Friday, December 13, 2013
come take a shower with me
My neighbors are celebrating this most Mexican of days. The Feast of Our Lady of Guadalupe.
I can hear the music from the village square. When I was down there earlier, the kiddie rides, gambling table, and shooting gallery were just getting started. Boys with pesos were doing their best to show their devotion to Our Lady by losing them all to a carny dude.
Our Lady sometimes brings wisdom at a cost.
But I am not there. The music is loud enough for me to enjoy a variant on the celebration in the square. Both involve stars. Mine are above me.
Tonight is the opening night of the two-night Geminid meteor shower. Probably the most active annual meteor shower on Earth. The spiel is almost Barnum, but has the added virtue of being true.
Every December Earth's orbit takes it through the debris trail of Phaethonan, an asteroid that also orbits the sun. When the debris burns up in our atmosphere, we get a natural fireworks show. Trash into treasure.
I am sitting on my roof as I write this on Thursday night. The astronomers estimate 30 to 60 meteors per hour tonight. And the shower is living up to its billing.
Unfortunately, the moon is up. That means the faintest meteors are invisible. Even so, it is a Francis Scott Key evening up here.
If I remember, I am going to get up on Friday morning around 4 AM when the moon sets. That should give me about a two hour window of light-free meteor watching.
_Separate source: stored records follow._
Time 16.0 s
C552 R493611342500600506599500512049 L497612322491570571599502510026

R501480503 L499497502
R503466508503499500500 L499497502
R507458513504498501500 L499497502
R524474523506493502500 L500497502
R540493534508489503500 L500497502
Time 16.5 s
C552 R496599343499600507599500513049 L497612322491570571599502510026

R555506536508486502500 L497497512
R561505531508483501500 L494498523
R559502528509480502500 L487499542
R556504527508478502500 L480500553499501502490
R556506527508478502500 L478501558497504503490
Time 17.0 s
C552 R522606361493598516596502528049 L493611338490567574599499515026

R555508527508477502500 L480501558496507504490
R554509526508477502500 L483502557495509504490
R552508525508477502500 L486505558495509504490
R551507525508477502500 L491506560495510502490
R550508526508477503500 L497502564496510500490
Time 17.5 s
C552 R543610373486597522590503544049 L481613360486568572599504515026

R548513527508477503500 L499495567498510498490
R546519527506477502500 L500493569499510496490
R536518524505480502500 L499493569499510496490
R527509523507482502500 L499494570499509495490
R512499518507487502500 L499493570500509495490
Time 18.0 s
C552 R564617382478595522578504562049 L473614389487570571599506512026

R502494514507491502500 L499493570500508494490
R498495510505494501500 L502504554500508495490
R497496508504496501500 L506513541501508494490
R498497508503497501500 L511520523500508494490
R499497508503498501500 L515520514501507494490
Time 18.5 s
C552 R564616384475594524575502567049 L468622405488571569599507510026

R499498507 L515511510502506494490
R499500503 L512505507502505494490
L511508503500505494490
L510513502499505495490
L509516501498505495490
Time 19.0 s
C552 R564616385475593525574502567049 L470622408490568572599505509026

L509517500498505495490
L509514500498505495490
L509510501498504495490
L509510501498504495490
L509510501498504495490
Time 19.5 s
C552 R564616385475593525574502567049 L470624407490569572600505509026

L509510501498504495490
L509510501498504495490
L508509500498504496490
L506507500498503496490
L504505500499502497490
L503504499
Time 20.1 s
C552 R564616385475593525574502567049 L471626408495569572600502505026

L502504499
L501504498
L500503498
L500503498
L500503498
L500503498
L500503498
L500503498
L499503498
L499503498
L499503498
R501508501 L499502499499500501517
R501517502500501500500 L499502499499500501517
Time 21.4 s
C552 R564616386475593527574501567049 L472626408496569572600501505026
Friday night Earth will be deep into the debris trail. The frequency will double to 60 to 120 meteors per hour. The down side is that the best viewing will be reduced to an hour due to the later setting of the moon. But it should be one amazing hour.
And, best of all, living in Mexico means that I will have plenty of clear skies to see another of God's little miracles.
This is one grand Christmas season.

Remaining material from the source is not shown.